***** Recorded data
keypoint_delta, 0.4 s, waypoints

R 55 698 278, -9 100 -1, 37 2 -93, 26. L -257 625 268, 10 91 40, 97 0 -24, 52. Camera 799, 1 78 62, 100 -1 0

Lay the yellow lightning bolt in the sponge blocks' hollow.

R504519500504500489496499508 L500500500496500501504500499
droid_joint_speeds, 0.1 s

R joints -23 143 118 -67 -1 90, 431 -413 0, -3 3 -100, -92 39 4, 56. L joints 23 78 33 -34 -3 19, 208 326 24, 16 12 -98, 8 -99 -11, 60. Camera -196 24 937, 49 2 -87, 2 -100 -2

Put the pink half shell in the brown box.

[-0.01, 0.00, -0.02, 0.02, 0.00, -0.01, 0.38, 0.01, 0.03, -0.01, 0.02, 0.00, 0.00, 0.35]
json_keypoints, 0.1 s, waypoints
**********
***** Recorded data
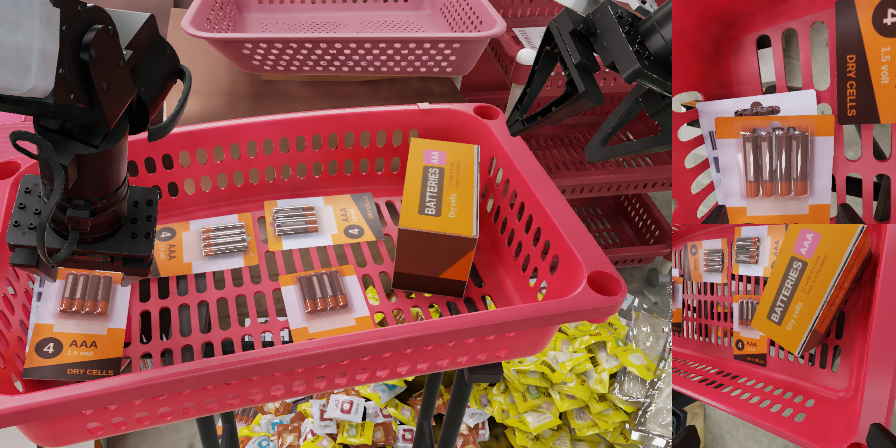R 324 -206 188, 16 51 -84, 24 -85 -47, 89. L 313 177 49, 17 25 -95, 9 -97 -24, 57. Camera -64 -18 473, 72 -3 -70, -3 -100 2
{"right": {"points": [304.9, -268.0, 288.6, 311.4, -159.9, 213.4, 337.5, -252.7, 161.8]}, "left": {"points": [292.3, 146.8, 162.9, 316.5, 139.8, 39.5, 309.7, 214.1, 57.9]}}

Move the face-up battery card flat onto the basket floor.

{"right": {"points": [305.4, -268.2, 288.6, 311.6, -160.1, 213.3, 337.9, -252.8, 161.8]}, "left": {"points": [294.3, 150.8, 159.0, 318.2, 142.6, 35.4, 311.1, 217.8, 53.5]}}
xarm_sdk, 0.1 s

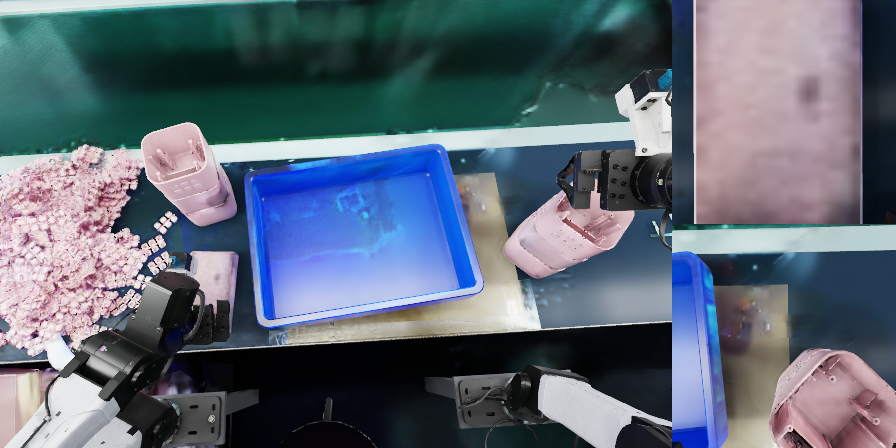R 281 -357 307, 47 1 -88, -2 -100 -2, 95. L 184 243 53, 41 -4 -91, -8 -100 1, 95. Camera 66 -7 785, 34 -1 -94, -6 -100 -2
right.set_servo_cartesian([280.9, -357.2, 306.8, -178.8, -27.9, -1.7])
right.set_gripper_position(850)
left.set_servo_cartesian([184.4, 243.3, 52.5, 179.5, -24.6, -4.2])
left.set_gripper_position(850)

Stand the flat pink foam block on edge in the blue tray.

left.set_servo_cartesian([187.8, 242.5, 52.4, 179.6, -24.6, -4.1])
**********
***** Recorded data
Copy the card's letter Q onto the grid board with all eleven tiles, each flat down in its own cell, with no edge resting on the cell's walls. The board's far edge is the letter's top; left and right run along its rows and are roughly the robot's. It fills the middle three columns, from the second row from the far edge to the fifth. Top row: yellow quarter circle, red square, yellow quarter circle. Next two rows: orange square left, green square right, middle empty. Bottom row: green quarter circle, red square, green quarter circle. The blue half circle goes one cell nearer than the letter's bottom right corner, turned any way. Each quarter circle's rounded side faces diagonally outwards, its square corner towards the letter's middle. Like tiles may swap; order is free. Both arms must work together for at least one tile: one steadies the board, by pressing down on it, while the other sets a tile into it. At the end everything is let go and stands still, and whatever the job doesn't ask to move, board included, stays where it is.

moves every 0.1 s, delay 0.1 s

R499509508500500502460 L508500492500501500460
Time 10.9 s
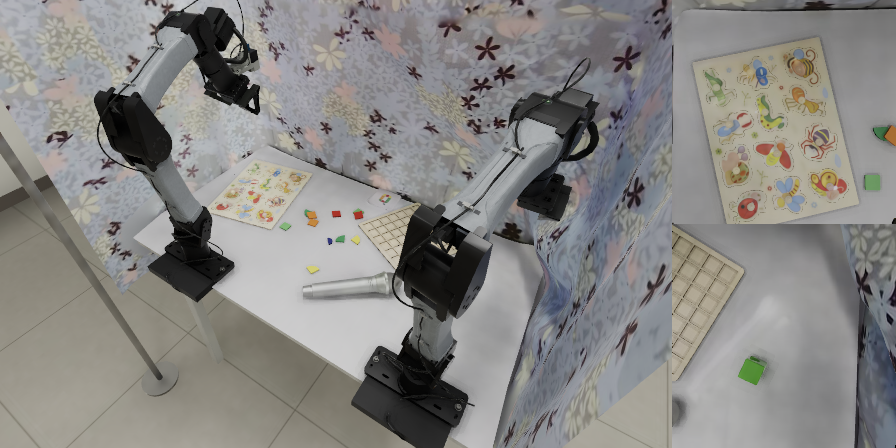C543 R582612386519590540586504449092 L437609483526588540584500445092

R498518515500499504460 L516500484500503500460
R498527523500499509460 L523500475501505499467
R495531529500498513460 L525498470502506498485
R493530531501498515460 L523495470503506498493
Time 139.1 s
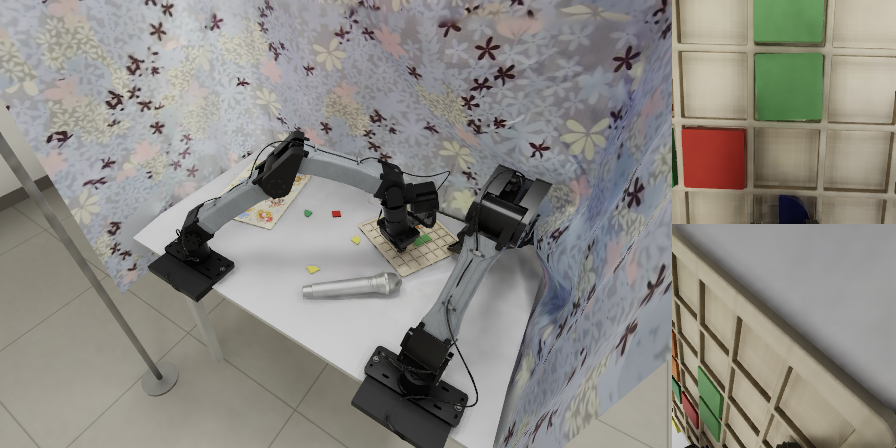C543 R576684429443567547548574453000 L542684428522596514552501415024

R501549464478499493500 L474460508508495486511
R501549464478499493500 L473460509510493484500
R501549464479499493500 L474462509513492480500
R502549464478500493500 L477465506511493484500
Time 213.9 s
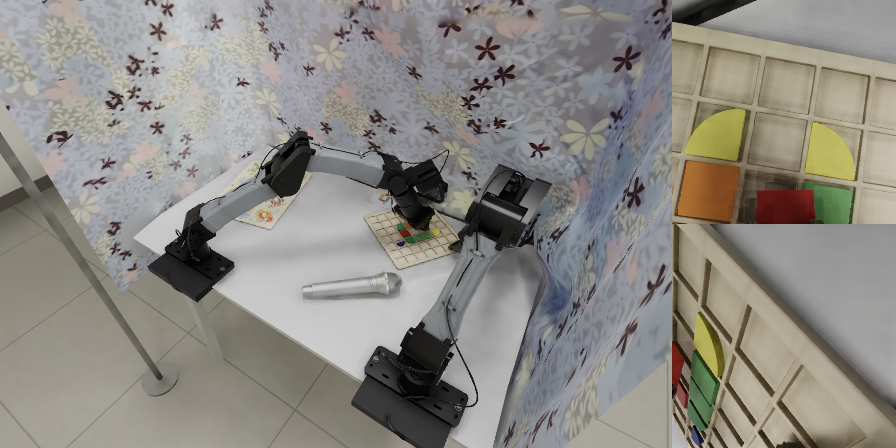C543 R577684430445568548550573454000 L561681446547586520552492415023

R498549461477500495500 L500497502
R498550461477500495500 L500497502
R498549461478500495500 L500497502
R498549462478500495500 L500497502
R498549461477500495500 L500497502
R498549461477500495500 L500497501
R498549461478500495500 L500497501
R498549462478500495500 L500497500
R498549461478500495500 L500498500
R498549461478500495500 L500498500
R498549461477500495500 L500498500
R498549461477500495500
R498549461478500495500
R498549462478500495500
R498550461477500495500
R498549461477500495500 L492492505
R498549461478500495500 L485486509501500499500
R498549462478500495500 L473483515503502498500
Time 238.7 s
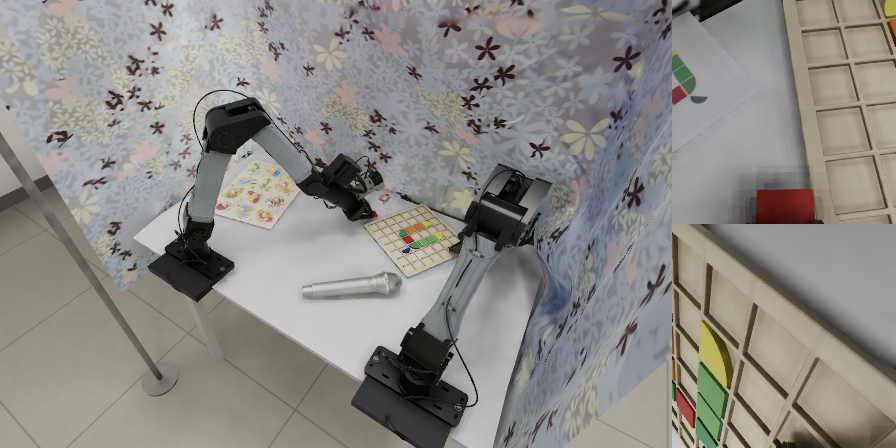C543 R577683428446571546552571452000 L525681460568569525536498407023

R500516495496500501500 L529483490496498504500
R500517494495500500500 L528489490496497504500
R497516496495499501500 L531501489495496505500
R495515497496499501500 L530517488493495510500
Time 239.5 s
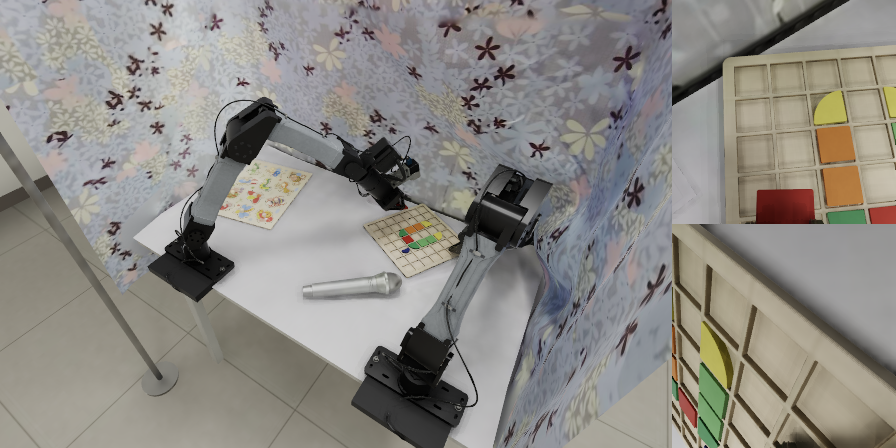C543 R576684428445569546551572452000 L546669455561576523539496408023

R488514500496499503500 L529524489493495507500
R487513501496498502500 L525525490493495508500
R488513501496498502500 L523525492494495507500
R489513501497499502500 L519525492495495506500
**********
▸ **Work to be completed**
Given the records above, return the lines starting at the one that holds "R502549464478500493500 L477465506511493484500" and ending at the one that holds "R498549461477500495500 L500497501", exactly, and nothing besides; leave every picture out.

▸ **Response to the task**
R502549464478500493500 L477465506511493484500
Time 213.9 s
C543 R577684430445568548550573454000 L561681446547586520552492415023

R498549461477500495500 L500497502
R498550461477500495500 L500497502
R498549461478500495500 L500497502
R498549462478500495500 L500497502
R498549461477500495500 L500497502
R498549461477500495500 L500497501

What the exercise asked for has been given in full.